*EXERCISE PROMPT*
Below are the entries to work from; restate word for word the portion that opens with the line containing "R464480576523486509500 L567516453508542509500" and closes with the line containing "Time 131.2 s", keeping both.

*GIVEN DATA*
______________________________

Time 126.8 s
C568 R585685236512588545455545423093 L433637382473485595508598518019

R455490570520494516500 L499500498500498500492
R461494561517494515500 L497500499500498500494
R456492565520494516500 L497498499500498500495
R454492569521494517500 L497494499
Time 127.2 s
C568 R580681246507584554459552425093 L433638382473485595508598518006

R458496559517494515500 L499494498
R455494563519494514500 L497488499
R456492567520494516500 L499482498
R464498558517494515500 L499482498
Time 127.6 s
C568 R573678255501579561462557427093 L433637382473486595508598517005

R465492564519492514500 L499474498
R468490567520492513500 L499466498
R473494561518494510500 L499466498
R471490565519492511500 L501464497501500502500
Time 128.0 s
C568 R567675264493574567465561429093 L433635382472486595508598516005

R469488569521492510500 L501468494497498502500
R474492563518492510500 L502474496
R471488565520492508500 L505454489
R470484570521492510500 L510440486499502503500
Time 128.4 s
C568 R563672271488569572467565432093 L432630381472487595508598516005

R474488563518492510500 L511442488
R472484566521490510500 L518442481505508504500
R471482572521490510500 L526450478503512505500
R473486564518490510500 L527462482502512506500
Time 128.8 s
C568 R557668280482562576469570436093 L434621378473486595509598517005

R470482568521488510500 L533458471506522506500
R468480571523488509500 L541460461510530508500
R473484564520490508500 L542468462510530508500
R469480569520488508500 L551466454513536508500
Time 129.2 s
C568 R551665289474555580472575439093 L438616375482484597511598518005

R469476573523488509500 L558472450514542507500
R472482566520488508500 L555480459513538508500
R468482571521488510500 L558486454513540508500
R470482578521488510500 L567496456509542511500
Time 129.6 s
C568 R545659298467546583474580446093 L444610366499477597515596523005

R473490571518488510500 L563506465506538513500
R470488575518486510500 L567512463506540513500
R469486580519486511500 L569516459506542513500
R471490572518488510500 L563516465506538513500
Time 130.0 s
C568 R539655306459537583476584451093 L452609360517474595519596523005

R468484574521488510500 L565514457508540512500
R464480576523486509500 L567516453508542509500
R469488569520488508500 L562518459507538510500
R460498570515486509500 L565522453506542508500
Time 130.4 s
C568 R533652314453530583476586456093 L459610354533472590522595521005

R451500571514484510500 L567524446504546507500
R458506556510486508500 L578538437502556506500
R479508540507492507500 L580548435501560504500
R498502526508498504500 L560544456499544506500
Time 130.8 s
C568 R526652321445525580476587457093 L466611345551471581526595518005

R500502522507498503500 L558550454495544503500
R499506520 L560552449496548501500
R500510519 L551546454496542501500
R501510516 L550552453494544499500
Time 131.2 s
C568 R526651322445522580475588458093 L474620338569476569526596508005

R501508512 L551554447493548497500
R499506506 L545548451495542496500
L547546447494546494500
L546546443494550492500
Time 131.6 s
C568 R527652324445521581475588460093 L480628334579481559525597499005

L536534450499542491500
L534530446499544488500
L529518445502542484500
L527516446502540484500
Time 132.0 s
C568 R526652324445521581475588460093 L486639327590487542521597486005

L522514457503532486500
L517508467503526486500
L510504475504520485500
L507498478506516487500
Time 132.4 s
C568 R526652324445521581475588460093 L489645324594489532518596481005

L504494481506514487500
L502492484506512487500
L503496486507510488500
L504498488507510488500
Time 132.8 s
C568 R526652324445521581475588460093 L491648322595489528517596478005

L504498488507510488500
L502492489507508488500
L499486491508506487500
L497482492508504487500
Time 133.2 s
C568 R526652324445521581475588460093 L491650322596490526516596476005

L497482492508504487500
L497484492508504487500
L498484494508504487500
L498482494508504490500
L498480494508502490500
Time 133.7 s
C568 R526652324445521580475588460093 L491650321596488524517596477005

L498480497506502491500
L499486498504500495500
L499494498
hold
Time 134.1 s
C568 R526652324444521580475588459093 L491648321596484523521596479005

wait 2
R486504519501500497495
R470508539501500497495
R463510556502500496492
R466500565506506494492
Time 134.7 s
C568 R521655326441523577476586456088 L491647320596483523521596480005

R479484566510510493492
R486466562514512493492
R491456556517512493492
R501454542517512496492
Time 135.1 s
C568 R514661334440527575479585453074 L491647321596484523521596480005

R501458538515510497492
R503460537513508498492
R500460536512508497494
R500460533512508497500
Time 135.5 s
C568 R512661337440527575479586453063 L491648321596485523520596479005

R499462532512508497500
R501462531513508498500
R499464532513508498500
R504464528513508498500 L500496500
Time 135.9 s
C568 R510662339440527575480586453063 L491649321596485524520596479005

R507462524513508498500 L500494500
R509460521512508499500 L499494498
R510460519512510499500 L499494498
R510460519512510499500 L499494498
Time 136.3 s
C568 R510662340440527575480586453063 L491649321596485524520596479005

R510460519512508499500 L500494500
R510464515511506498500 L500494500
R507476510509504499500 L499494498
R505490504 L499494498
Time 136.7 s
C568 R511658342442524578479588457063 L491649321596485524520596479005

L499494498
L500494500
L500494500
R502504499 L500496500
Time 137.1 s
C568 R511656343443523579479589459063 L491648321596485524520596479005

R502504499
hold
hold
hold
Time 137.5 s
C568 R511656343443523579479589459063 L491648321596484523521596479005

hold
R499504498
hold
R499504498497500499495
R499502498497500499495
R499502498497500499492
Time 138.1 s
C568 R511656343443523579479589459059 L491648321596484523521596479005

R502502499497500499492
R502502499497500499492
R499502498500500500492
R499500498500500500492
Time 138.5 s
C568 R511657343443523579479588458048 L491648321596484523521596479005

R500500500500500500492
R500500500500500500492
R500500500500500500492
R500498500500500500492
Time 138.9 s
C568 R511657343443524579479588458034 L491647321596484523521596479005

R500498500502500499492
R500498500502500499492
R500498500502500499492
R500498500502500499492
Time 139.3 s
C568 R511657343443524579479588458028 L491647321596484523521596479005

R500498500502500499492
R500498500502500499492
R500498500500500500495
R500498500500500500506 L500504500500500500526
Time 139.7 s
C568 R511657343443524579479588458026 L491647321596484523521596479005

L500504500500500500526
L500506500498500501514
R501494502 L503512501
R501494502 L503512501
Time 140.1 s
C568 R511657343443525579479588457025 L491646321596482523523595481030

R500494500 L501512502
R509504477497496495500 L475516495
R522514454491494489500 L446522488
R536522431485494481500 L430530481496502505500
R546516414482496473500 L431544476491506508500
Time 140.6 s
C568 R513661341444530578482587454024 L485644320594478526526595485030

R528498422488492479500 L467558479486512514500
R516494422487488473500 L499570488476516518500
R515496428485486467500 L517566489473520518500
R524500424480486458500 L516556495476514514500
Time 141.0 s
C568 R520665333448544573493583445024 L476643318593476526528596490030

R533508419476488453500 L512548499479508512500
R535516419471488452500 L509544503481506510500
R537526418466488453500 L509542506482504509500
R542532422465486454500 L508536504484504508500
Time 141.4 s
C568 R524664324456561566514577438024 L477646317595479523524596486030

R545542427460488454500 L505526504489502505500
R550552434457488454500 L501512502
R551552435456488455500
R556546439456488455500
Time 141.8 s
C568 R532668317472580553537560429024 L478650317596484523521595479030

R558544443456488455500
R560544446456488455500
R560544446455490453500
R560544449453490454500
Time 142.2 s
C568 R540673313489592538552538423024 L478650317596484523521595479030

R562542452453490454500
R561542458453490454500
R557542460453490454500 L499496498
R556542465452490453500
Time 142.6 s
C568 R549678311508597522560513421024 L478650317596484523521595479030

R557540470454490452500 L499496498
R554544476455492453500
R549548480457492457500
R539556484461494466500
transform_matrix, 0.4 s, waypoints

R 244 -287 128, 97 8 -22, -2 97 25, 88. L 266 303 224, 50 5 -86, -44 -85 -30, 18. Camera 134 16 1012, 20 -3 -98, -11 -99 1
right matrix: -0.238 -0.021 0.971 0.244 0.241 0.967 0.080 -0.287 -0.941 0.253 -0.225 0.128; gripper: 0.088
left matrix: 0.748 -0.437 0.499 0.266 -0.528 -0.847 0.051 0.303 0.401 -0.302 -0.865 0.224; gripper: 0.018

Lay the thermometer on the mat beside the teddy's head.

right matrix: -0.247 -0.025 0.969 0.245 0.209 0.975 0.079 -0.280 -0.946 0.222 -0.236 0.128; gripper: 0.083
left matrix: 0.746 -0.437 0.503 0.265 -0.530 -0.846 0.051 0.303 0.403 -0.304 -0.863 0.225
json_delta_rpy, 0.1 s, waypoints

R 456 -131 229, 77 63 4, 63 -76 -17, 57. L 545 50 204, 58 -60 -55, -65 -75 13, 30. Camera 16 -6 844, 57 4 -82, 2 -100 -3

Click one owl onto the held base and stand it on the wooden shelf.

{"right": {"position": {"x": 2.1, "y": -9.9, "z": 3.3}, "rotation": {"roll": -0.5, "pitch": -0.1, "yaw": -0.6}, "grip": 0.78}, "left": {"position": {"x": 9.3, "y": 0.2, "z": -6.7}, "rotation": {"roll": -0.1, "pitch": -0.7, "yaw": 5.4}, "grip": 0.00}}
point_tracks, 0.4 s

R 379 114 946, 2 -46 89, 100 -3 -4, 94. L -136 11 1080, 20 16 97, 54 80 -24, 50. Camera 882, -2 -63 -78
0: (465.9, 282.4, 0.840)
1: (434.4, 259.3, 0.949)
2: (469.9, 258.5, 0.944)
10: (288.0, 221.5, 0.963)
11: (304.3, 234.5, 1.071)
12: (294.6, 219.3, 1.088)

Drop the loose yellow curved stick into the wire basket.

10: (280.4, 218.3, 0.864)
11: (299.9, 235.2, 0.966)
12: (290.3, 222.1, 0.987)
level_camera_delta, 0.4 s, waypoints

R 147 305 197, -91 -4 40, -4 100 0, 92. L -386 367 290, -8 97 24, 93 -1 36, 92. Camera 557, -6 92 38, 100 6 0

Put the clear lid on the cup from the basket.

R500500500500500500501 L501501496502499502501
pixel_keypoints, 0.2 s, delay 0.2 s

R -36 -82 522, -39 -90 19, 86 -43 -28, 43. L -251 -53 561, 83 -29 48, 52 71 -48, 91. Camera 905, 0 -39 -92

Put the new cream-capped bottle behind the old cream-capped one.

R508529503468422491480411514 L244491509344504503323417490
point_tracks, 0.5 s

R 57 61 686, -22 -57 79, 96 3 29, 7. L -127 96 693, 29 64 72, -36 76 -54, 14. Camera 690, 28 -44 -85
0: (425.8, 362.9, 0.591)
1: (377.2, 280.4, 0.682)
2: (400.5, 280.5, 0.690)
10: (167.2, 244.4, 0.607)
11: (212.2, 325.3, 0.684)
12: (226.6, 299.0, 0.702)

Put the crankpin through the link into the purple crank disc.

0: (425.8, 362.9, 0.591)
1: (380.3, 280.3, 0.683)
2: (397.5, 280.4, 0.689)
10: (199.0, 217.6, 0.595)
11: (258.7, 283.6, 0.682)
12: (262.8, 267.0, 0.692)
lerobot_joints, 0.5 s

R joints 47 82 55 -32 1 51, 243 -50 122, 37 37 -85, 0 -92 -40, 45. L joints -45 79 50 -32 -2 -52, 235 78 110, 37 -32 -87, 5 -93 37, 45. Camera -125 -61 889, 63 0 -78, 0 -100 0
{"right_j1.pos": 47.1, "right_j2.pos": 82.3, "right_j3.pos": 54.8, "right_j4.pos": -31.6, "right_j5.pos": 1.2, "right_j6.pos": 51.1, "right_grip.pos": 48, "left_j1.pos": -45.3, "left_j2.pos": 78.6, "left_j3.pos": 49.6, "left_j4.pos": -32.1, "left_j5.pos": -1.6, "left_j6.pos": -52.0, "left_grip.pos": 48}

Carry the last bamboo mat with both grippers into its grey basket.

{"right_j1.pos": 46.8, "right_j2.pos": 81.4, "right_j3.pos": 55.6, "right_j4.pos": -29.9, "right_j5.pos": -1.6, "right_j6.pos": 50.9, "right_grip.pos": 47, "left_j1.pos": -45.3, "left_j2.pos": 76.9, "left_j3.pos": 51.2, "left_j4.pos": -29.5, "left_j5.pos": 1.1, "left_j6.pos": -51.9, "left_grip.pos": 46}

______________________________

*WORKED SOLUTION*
R464480576523486509500 L567516453508542509500
R469488569520488508500 L562518459507538510500
R460498570515486509500 L565522453506542508500
Time 130.4 s
C568 R533652314453530583476586456093 L459610354533472590522595521005

R451500571514484510500 L567524446504546507500
R458506556510486508500 L578538437502556506500
R479508540507492507500 L580548435501560504500
R498502526508498504500 L560544456499544506500
Time 130.8 s
C568 R526652321445525580476587457093 L466611345551471581526595518005

R500502522507498503500 L558550454495544503500
R499506520 L560552449496548501500
R500510519 L551546454496542501500
R501510516 L550552453494544499500
Time 131.2 s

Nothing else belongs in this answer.